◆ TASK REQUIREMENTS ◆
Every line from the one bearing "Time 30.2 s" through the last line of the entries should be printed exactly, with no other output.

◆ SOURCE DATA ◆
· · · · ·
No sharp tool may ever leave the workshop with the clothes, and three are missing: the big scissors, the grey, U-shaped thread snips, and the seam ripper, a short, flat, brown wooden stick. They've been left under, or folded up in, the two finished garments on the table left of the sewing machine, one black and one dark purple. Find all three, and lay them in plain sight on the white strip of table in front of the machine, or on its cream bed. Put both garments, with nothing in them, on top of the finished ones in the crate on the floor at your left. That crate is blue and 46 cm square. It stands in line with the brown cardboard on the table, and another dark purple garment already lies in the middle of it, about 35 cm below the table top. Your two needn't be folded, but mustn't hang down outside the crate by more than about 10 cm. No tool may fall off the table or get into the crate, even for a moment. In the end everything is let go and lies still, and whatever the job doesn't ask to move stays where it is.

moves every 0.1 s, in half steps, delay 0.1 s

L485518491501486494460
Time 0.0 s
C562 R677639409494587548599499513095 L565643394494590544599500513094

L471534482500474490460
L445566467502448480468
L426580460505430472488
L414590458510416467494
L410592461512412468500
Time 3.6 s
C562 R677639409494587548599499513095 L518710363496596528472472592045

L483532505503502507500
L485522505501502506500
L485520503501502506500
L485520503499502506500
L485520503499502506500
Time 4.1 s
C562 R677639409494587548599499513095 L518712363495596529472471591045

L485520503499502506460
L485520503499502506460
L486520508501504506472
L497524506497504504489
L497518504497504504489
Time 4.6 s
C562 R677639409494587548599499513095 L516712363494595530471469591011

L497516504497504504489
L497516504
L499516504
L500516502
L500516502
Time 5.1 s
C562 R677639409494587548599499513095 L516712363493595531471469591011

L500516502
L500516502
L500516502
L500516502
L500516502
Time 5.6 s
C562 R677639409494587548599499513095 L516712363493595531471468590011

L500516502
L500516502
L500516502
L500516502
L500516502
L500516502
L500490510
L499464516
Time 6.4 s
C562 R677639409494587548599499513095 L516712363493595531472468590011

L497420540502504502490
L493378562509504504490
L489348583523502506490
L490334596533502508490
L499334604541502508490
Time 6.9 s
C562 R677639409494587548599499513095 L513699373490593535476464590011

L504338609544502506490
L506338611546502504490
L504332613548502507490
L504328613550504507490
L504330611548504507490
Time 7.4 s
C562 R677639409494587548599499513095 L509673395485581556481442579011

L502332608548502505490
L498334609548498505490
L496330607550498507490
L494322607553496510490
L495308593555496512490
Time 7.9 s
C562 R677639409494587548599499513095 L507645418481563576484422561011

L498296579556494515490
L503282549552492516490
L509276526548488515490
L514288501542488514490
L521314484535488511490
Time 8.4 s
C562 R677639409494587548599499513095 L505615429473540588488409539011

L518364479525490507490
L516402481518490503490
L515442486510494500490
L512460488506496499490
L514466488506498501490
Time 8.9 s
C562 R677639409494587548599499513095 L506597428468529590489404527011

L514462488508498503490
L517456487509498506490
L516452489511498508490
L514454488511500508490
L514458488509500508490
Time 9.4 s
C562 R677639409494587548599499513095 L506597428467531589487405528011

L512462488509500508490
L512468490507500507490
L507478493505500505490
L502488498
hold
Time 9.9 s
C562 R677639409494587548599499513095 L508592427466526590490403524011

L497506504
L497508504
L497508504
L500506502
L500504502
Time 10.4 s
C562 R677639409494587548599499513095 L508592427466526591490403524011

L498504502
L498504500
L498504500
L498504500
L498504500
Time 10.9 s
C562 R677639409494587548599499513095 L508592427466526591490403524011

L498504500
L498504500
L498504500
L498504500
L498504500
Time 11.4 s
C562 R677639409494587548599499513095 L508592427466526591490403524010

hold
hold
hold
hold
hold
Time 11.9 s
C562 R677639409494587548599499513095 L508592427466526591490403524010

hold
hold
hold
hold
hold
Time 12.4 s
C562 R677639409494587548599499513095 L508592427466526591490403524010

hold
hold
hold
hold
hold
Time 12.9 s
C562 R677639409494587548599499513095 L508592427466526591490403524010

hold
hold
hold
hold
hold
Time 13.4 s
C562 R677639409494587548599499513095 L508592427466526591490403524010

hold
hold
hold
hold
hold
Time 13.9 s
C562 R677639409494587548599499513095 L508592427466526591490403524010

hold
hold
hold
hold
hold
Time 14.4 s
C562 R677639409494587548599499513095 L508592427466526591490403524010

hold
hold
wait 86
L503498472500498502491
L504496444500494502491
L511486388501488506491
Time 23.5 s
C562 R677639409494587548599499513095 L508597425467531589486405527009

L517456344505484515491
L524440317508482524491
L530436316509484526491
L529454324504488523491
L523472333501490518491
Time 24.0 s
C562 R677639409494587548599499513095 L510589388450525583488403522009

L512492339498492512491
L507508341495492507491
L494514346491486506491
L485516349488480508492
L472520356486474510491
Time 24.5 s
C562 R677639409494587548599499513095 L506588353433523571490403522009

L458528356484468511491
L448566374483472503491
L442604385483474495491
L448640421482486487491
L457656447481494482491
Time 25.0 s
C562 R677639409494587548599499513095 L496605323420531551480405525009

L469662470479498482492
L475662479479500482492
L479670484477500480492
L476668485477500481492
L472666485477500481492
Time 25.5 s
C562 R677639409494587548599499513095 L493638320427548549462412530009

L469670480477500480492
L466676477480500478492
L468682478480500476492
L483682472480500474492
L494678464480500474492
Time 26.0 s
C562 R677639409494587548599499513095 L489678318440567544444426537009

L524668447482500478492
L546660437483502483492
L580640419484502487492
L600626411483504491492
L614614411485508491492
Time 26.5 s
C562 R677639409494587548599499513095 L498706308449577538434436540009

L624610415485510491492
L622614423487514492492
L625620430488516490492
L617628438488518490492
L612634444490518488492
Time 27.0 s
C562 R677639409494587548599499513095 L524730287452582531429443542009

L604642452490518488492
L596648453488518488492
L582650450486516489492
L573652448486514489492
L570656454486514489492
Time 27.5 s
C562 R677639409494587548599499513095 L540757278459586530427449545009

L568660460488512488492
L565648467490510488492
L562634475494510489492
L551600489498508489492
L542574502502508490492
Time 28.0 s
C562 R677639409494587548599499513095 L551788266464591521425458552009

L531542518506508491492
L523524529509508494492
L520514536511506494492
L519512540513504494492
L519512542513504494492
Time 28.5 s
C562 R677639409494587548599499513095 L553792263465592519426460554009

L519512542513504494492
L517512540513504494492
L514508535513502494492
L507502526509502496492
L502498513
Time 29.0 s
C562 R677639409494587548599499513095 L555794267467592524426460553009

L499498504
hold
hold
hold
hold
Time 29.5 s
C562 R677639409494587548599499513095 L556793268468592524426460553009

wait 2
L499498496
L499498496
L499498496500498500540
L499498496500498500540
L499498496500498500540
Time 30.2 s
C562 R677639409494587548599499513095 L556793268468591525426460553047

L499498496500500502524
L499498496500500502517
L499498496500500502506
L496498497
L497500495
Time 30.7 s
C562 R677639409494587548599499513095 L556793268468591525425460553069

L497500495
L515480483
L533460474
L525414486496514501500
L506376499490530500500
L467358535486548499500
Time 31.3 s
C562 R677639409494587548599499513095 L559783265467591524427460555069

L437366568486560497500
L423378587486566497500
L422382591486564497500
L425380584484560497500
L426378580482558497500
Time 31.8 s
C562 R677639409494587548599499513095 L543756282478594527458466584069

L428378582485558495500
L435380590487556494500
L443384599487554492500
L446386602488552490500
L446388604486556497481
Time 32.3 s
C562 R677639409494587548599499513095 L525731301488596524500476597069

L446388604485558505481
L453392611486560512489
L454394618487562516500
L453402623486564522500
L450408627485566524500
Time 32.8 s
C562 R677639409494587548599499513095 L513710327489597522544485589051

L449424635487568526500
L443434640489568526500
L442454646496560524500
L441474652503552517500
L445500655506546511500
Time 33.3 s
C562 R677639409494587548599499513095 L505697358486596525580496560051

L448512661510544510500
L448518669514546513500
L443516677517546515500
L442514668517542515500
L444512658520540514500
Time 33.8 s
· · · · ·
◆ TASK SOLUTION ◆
Time 30.2 s
C562 R677639409494587548599499513095 L556793268468591525426460553047

L499498496500500502524
L499498496500500502517
L499498496500500502506
L496498497
L497500495
Time 30.7 s
C562 R677639409494587548599499513095 L556793268468591525425460553069

L497500495
L515480483
L533460474
L525414486496514501500
L506376499490530500500
L467358535486548499500
Time 31.3 s
C562 R677639409494587548599499513095 L559783265467591524427460555069

L437366568486560497500
L423378587486566497500
L422382591486564497500
L425380584484560497500
L426378580482558497500
Time 31.8 s
C562 R677639409494587548599499513095 L543756282478594527458466584069

L428378582485558495500
L435380590487556494500
L443384599487554492500
L446386602488552490500
L446388604486556497481
Time 32.3 s
C562 R677639409494587548599499513095 L525731301488596524500476597069

L446388604485558505481
L453392611486560512489
L454394618487562516500
L453402623486564522500
L450408627485566524500
Time 32.8 s
C562 R677639409494587548599499513095 L513710327489597522544485589051

L449424635487568526500
L443434640489568526500
L442454646496560524500
L441474652503552517500
L445500655506546511500
Time 33.3 s
C562 R677639409494587548599499513095 L505697358486596525580496560051

L448512661510544510500
L448518669514546513500
L443516677517546515500
L442514668517542515500
L444512658520540514500
Time 33.8 s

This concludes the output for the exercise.